A noter,en revanche, que les fonds d'obligations " corporate " n'ont guère été plébiscités par les CGPI l'an dernier. Ils n'ont été que 27 % à les avoir préconisés contre 50 % l'année précédente. Par ailleurs, les fonds à capital garanti ou à formule ne font plus recette. 65 % des personnes sondées ont indiqué que l'espérance de gain de ces produits est trop aléatoire par rapport à leur coût pour leurs clients pour les recommander. L'an dernier, toujours dans un contexte de taux bas, ils étaient 56 %... Il semble qu'il s'agit du frein principal car ils ne sont plus que 18 % - contre 25 % l'an dernier ?à considérer que ces produits sont souvent trop complexes à comprendre

Parmi les produits délaissés par les CGPI, les ETF figurent en bonne place. Les professionnels du patrimoine n'ont été que 10 % à les préconiser l'an dernier (contre 20 % en 2011). Plus précisément, parmi les ETF conseillés, les ETF indiciels sont les plus fréquemment cités (50 % en 2013 contre 24 % un an auparavant.

En matière de gestion typée, les fonds ISR ont également toujours autant de mal à convaincre les CGPI. Ils ne sont que 19 % à les recommander à leurs clients, relève l'enquête qui, en guise d'explications, évoque le manque de visibilité et de performance d'un produit surtout perçu comme un simple concept marketing. Cause ou conséquence, il y a peu de mise en avant commerciale de ces fonds par les asset managers.

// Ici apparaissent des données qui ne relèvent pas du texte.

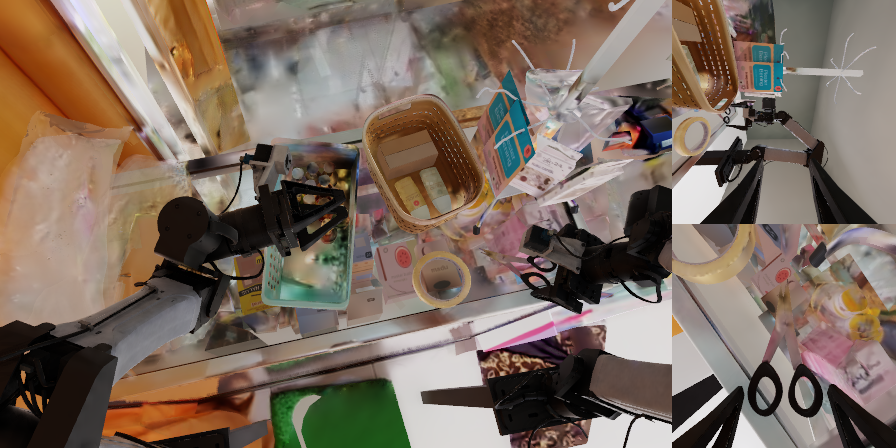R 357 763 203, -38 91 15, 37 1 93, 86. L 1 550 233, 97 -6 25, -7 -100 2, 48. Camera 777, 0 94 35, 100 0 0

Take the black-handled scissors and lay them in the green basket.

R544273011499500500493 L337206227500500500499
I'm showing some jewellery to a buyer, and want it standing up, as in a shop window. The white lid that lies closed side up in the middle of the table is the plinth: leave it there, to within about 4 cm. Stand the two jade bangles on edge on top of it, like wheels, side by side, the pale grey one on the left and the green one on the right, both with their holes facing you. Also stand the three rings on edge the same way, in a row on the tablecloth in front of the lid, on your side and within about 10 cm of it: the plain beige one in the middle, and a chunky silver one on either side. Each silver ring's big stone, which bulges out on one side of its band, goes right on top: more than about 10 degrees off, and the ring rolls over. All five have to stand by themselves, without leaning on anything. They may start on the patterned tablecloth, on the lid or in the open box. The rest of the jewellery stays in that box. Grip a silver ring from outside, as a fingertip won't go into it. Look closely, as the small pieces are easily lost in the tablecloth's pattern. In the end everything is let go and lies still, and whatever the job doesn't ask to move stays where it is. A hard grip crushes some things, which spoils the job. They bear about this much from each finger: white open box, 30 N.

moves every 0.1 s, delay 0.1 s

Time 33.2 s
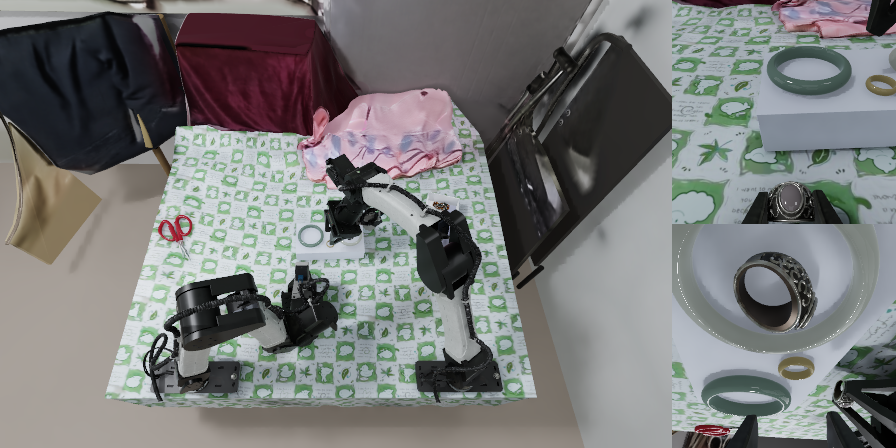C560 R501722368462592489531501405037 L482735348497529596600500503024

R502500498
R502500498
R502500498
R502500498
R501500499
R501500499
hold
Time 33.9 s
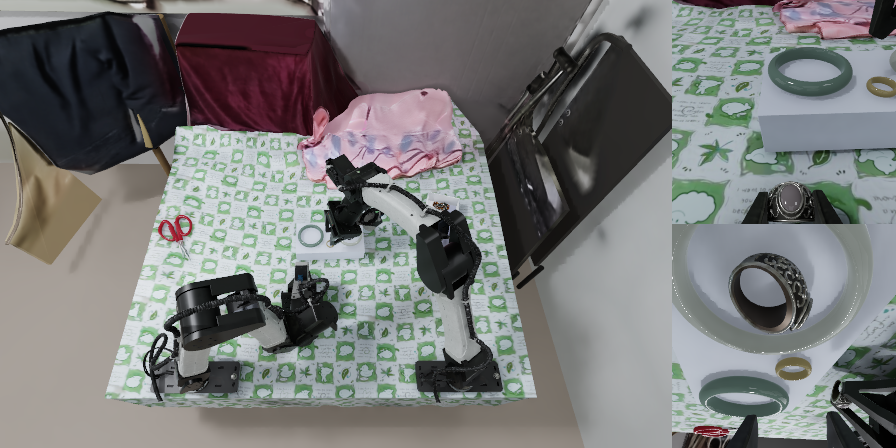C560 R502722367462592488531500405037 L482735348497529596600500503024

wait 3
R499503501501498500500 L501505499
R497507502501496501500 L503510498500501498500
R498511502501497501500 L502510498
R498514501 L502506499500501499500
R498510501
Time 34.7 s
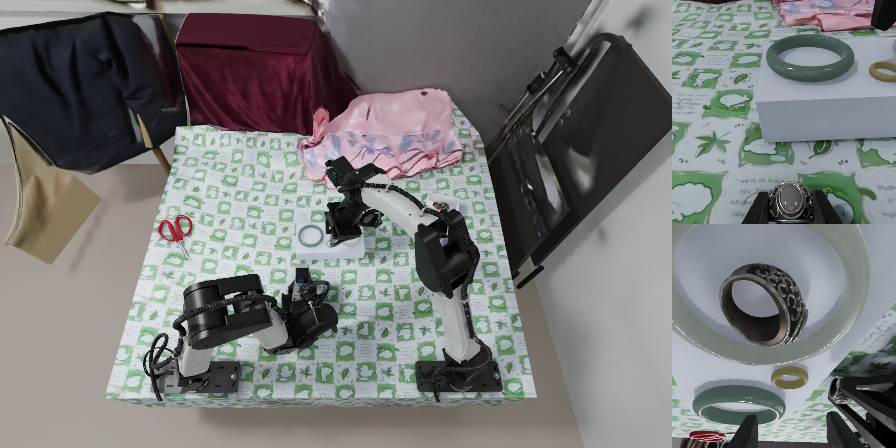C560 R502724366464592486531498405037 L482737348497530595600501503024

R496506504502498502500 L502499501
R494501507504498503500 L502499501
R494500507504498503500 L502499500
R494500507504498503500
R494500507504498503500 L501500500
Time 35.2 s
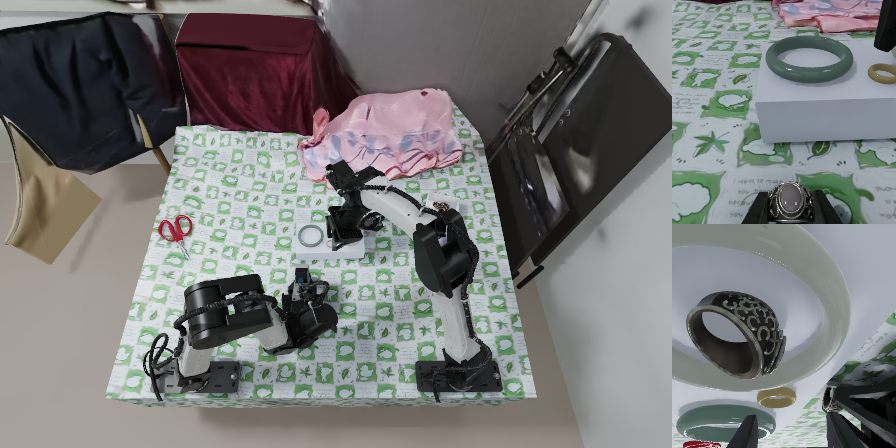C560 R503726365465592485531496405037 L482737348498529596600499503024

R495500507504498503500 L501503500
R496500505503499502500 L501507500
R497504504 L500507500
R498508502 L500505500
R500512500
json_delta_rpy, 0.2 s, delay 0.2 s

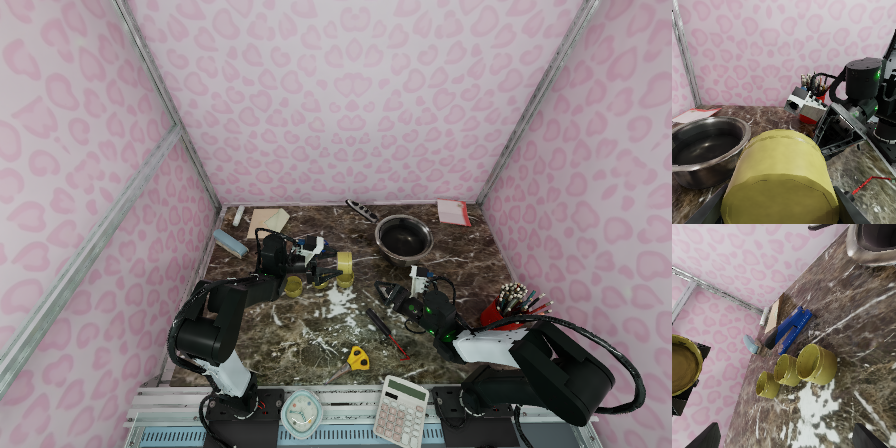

La gestion d'actifs retrouve donc une bonne place dans les préconisations des conseillers auprès de leurs clients. D'ailleurs, dès lors qu'il s'agit d'aborder les grands défis des années à venir, ils ne sont que 5 % à citer l'adaptation à des produits de plus en plus complexes comme l'une des principales difficultés, contre 7 % en 2012 et... 13 % en 2010. En revanche, l'adaptation à la réglementation reste toujours la préoccupation majeure de ces professionnels. A 82 %, loin devant la croissance de leur cabinet (54 %) et le recrutement de nouveaux clients (46 %). Comparé à la précédente étude, cet ordre reste inchangé mais dans les trois cas, les taux de réponses ont progressé.

Enfin, pour ce qui concerne la question du commissionnement, dans le cadre de la directive MIF II, en préparation, 64 % des CGPI préfèrent conserver leur mode de rémunération par commissionnement. Quitte à ne plus être considérés comme indépendants.